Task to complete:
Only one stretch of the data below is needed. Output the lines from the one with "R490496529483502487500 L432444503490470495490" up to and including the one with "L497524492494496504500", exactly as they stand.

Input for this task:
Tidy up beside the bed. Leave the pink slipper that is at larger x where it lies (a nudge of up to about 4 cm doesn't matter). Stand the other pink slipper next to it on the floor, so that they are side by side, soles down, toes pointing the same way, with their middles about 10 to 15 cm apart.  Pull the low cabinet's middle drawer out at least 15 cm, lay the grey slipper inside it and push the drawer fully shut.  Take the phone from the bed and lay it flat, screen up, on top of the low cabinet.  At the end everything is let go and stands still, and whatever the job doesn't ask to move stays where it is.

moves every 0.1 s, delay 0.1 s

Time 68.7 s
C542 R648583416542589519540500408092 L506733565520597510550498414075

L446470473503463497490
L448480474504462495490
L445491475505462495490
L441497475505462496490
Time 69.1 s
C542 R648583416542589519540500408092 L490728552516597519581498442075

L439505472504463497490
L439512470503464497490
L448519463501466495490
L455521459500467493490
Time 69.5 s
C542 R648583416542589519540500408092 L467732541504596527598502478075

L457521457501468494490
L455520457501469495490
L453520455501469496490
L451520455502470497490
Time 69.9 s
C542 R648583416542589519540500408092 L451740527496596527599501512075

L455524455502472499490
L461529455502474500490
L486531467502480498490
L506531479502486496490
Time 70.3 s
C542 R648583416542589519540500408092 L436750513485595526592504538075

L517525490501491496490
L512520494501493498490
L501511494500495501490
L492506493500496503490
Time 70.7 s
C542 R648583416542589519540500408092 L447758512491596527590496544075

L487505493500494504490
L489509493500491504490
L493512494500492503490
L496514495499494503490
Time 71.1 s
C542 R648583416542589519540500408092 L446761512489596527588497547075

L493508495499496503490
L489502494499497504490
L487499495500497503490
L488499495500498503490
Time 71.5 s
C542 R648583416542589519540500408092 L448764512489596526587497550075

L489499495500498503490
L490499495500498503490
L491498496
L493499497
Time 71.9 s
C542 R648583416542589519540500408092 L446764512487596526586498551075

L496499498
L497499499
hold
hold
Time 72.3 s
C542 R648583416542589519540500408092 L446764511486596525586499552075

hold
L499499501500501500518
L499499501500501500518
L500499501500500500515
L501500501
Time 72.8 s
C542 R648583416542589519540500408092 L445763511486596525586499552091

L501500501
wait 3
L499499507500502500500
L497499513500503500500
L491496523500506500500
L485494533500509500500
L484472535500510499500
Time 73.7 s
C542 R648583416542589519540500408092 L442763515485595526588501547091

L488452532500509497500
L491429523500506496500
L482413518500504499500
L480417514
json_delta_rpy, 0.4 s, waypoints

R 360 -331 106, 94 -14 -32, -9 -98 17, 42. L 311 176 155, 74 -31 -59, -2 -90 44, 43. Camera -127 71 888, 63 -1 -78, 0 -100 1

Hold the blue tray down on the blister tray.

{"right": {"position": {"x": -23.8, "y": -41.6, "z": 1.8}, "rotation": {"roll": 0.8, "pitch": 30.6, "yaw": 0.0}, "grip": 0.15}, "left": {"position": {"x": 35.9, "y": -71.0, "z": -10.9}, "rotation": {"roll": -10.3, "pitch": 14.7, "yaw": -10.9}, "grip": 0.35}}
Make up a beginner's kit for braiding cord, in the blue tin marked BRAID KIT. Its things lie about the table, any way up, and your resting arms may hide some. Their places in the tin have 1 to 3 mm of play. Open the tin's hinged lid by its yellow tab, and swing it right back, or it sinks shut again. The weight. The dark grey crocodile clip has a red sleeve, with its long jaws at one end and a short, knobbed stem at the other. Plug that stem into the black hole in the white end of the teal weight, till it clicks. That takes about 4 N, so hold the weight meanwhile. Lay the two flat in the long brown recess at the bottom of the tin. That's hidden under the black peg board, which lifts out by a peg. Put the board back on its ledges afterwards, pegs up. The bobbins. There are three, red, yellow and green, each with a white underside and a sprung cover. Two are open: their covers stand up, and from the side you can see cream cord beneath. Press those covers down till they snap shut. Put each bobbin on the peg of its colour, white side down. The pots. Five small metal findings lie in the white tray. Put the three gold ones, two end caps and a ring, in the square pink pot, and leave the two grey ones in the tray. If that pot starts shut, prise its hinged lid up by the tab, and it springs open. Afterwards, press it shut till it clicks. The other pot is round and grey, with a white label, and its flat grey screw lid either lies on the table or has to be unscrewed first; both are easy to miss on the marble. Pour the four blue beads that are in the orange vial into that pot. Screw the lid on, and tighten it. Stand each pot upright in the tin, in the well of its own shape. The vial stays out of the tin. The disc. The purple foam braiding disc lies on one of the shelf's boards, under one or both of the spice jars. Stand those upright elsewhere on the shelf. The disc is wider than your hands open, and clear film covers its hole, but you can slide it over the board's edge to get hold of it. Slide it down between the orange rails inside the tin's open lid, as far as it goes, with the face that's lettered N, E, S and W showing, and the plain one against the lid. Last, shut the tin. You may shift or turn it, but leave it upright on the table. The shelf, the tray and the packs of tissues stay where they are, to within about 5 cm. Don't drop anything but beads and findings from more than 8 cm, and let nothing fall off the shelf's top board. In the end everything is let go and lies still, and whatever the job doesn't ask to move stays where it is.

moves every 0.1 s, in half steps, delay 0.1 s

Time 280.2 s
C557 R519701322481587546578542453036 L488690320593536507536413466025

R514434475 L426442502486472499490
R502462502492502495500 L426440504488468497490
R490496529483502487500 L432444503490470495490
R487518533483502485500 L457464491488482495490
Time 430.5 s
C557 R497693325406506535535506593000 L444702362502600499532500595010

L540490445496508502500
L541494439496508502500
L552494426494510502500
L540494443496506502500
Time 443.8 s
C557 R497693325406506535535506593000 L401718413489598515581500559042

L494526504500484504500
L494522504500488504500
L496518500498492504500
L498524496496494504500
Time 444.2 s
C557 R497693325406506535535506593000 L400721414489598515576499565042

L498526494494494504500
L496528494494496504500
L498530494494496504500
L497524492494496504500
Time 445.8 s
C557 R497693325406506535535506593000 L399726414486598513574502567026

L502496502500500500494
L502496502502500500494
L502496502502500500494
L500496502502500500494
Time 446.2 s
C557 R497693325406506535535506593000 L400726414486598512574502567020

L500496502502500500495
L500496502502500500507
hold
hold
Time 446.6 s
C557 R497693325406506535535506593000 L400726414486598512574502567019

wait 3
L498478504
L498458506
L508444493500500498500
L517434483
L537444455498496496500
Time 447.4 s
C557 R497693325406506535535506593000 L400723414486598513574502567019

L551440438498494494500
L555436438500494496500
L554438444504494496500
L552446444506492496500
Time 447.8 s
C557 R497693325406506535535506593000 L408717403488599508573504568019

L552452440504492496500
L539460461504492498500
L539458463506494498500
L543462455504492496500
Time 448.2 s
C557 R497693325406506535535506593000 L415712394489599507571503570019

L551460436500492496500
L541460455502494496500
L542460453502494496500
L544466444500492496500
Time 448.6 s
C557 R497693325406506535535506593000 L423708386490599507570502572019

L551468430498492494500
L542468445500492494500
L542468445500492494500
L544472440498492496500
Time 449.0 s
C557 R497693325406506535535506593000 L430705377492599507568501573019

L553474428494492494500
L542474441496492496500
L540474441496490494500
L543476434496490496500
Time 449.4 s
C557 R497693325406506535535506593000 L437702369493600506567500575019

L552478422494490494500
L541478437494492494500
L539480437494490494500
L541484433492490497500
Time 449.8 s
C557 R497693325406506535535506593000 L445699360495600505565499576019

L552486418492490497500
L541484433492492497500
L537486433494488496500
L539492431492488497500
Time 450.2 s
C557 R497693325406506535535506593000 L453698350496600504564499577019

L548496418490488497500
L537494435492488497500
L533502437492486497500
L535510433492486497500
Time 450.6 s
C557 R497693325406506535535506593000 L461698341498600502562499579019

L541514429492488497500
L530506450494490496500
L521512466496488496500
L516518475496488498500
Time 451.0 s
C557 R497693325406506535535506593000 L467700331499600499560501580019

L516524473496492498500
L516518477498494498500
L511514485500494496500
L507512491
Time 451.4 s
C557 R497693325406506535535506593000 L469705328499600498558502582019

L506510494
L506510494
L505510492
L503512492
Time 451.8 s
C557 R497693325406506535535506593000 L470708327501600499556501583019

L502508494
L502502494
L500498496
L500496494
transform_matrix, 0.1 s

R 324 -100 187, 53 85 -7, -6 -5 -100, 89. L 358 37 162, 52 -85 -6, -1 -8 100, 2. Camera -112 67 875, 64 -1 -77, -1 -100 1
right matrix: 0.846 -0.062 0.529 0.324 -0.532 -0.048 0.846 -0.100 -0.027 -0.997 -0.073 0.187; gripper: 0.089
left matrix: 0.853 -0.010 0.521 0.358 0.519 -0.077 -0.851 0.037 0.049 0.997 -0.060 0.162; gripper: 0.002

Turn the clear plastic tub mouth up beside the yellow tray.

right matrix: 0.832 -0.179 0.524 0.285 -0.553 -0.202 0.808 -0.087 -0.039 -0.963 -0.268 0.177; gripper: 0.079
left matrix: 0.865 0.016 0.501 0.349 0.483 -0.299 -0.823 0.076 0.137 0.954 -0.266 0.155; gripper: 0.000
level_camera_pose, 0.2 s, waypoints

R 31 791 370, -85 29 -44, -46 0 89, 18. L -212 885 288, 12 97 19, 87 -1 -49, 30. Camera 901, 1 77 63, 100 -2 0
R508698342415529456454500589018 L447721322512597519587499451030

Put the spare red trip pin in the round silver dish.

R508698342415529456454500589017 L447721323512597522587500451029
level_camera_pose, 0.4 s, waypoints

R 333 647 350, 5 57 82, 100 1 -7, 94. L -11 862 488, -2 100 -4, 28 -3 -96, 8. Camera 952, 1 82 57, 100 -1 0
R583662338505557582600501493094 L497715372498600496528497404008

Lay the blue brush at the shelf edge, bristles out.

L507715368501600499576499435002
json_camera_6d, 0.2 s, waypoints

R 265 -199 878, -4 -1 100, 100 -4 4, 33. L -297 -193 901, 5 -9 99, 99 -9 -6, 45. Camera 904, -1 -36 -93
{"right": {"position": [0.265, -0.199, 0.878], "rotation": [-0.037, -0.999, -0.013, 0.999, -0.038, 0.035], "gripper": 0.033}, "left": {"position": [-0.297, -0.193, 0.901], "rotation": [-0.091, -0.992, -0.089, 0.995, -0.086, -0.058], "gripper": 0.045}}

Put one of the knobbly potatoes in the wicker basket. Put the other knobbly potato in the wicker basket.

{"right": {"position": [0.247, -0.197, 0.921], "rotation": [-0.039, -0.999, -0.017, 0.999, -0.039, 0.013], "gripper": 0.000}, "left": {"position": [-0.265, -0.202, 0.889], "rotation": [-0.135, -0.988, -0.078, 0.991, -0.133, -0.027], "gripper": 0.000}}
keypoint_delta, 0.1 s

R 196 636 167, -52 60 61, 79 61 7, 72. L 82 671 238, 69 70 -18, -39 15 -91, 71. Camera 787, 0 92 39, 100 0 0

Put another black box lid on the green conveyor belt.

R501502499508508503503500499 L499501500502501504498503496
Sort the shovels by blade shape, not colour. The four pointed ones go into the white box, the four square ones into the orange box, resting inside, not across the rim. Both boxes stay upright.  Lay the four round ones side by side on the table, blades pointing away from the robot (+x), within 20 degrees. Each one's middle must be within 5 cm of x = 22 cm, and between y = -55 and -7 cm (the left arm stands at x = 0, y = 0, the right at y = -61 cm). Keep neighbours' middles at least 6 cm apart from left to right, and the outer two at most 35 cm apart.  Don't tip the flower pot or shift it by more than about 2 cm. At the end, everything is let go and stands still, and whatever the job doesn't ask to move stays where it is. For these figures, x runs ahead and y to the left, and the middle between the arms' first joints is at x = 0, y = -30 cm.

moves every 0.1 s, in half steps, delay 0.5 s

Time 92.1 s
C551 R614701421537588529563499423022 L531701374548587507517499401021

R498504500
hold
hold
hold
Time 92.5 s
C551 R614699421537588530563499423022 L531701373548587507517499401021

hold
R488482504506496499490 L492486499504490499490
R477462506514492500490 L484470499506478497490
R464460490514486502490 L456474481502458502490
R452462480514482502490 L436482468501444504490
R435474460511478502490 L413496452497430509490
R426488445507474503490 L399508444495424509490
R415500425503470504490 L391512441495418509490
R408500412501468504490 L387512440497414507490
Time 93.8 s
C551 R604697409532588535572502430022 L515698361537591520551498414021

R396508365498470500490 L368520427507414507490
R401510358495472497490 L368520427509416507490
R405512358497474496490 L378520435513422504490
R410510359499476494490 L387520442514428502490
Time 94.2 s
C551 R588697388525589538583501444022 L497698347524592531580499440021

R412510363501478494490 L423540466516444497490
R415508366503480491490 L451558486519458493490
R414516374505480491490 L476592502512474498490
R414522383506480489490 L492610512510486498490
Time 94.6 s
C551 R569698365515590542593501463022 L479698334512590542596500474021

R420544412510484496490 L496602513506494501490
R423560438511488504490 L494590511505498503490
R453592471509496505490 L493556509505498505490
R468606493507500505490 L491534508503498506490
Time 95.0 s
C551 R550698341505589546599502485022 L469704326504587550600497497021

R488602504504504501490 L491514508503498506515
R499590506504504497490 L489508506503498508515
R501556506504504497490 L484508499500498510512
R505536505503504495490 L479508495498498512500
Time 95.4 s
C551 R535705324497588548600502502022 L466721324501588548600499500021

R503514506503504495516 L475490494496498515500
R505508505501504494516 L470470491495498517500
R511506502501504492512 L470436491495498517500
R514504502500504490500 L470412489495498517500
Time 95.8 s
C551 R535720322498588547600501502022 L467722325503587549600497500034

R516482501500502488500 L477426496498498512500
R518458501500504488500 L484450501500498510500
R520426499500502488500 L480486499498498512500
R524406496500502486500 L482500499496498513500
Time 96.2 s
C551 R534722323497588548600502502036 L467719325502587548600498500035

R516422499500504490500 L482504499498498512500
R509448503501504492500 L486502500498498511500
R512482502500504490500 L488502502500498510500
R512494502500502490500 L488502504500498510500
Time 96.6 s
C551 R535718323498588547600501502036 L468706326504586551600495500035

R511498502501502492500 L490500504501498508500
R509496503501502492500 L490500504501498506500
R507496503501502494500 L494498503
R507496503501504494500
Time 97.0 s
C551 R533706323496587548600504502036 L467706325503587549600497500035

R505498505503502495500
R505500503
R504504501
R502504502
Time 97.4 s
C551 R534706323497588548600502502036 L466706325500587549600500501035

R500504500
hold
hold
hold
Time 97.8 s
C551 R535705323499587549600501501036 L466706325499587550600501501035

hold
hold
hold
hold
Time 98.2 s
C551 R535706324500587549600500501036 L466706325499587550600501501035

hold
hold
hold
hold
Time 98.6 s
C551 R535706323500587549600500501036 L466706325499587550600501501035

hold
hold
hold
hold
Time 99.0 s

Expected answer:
R490496529483502487500 L432444503490470495490
R487518533483502485500 L457464491488482495490
Time 430.5 s
C557 R497693325406506535535506593000 L444702362502600499532500595010

L540490445496508502500
L541494439496508502500
L552494426494510502500
L540494443496506502500
Time 443.8 s
C557 R497693325406506535535506593000 L401718413489598515581500559042

L494526504500484504500
L494522504500488504500
L496518500498492504500
L498524496496494504500
Time 444.2 s
C557 R497693325406506535535506593000 L400721414489598515576499565042

L498526494494494504500
L496528494494496504500
L498530494494496504500
L497524492494496504500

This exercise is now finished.